- Born: August 1960
- Alma mater: Harvard Business School; University of Toronto; University of Chicago; Yale University; Upper Canada College ;
- Occupation: Medical doctor, academic, policy advisor
- Employer: University of Toronto; World Health Organization ;
- Awards: Fellow of the Royal Society of Canada; Officer of the Order of Canada ;

= Peter A. Singer =

Canadian medical researcher

Peter Alexander Singer, OC, FRSC, is adjunct professor of medicine at University of Toronto.

From 2008-2018 Singer was chief executive officer of Grand Challenges Canada From 1996-2006 Singer was director of the University of Toronto Joint Centre for Bioethics.

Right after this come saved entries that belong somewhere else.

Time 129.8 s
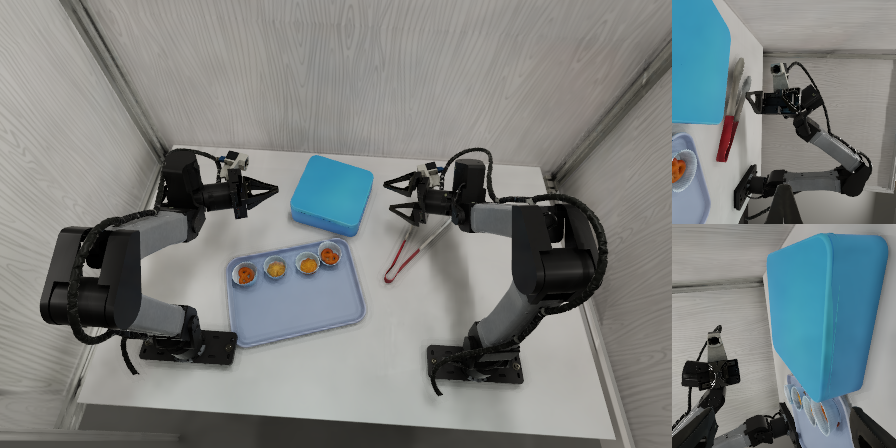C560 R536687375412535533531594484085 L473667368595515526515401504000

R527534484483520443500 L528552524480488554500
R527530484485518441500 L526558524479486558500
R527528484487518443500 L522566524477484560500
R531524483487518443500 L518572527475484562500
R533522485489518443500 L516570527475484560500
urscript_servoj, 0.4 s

In 2011, Singer was appointed officer of the Order of Canada for his contributions to health research and bioethics, and for his dedication to improving the health of people in developing countries. He is also a Fellow of the Royal Society of Canada, the Canadian Academy of Health Sciences, the U.S. National Academy of Medicine, and the Academy of Sciences for the Developing World. He was formerspecial advisor to the director general of the World Health Organization, He co-authored, along with Abdallah Daar, The Grandest Challenge: Taking Life-Saving Science from Lab to Village.

Peter Singer together with Abdallah Daar on Bookbits radio.

He studied internal medicine at University of Toronto, medical ethics at University of Chicago, public health at Yale University, and management at Harvard Business School.